Posted by David Haley   USA  (3,881 posts)  Bio
Date Reply #15 on Mon 26 Apr 2004 06:57 AM (UTC)
Message
With all due respect, Shadowfyr, I think that you're trying to solve a problem that isn't really solvable.

Quote:
PCRE simply isn't able to deal with text on the fly, which is why you are messing with a look-back in the first place.


Let's think about this for a bit.

Regular expressions are implemented as deterministic finite-state automata. Basically, these machines take an input string, and if they are in an 'accept' state at the end of input, then the string is "valid", otherwise the string is "invalid".

A theoretical note:
Any regex can be converted to a DFA, and any DFA can be converted to a regex.

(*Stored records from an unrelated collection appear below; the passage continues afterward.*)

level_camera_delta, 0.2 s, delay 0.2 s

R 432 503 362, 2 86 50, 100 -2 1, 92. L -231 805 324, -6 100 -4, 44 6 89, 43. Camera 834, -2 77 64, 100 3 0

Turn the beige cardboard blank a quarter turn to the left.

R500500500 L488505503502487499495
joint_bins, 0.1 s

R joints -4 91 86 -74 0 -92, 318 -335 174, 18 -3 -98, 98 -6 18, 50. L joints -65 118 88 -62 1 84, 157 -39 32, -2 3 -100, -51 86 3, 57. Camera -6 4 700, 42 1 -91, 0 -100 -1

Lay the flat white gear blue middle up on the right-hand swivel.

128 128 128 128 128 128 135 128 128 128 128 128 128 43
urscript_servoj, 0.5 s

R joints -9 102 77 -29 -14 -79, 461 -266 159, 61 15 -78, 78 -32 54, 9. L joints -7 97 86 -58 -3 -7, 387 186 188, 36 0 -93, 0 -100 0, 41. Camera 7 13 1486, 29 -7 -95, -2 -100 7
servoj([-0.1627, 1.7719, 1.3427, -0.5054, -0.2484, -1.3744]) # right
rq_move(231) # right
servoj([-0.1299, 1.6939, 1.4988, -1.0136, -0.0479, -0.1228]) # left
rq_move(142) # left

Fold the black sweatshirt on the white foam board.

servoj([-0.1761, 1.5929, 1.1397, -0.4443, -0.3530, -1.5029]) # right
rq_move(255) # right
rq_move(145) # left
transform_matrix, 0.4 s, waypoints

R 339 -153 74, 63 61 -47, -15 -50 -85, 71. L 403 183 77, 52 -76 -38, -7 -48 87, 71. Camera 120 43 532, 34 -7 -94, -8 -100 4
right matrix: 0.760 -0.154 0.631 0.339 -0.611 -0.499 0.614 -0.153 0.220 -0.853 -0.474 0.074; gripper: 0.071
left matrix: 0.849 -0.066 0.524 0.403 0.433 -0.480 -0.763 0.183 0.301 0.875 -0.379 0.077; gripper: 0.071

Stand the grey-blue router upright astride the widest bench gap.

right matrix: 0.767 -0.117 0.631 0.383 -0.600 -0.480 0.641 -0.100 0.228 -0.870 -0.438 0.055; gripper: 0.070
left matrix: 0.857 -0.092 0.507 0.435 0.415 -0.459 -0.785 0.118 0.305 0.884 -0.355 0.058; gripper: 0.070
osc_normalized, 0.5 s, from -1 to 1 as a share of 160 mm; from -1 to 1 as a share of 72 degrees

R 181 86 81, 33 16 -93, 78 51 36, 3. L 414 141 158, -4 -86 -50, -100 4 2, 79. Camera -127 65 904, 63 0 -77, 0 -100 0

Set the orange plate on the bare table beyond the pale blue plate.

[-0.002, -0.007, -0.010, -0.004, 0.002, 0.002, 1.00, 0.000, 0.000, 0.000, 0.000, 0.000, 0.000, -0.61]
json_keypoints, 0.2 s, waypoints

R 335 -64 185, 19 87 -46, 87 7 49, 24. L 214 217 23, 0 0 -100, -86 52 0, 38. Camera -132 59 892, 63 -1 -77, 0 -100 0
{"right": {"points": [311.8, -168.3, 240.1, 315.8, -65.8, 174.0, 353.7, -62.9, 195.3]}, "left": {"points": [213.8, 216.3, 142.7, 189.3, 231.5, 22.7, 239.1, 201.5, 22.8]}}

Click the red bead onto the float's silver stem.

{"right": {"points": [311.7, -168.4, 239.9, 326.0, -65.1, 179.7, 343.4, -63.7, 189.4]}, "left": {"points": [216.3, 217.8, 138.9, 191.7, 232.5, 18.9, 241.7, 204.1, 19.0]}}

So, with this in mind, let's think about parsing regular expressions "on the fly". This is definitely possible, in a sense, if you run all of your machines in parallel, stopping each one as soon as you hit an invalid input. You will end up, in the end, with one or more success machines, or none at all.

The problem is that a regular expression matching DFA - if it is actually correct - *cannot* know if something matches until all of the input is consumed, except in very special circumstances.

The problem is that we're not just checking for belonging to the language defined by the regular expression. We are also checking for *how far* we can match until the string stops belonging to the language.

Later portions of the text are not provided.